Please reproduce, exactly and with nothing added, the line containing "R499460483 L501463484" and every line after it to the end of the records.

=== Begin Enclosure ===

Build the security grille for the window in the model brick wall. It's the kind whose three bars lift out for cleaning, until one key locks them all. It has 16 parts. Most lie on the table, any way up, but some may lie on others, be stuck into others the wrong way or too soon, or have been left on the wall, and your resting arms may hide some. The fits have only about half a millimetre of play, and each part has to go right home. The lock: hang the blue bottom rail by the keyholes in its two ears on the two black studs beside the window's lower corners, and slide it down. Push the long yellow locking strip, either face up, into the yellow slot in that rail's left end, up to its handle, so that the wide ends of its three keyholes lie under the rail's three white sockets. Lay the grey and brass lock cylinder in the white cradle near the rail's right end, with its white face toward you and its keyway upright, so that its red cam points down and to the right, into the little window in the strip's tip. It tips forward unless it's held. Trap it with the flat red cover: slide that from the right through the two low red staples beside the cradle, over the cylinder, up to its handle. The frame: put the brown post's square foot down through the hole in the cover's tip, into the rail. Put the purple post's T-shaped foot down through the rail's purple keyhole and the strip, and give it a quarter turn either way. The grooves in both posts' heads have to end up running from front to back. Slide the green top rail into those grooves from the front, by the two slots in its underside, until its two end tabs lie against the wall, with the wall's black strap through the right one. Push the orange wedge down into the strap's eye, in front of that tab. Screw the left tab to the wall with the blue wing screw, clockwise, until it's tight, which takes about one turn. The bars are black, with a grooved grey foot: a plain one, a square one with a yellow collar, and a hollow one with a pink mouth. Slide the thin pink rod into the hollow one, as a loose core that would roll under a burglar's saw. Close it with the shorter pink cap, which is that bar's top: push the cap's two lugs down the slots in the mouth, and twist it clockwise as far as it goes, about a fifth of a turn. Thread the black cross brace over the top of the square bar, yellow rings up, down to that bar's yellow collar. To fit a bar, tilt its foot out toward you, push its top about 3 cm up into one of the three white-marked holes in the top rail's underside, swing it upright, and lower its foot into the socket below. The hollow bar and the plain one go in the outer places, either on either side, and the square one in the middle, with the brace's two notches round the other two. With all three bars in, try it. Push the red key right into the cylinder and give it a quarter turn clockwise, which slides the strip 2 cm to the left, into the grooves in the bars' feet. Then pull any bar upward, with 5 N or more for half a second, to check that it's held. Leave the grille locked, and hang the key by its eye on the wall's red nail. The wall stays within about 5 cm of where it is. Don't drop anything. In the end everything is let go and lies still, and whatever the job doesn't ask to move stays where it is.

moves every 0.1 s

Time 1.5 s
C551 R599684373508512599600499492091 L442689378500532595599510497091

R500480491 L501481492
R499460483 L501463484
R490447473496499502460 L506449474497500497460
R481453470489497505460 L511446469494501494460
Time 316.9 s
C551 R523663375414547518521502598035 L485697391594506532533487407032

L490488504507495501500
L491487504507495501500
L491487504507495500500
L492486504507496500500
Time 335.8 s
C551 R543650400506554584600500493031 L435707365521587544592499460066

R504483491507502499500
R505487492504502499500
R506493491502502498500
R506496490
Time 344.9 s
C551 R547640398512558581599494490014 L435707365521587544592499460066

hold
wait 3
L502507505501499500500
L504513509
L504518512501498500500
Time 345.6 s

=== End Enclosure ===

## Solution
R499460483 L501463484
R490447473496499502460 L506449474497500497460
R481453470489497505460 L511446469494501494460
Time 316.9 s
C551 R523663375414547518521502598035 L485697391594506532533487407032

L490488504507495501500
L491487504507495501500
L491487504507495500500
L492486504507496500500
Time 335.8 s
C551 R543650400506554584600500493031 L435707365521587544592499460066

R504483491507502499500
R505487492504502499500
R506493491502502498500
R506496490
Time 344.9 s
C551 R547640398512558581599494490014 L435707365521587544592499460066

hold
wait 3
L502507505501499500500
L504513509
L504518512501498500500
Time 345.6 s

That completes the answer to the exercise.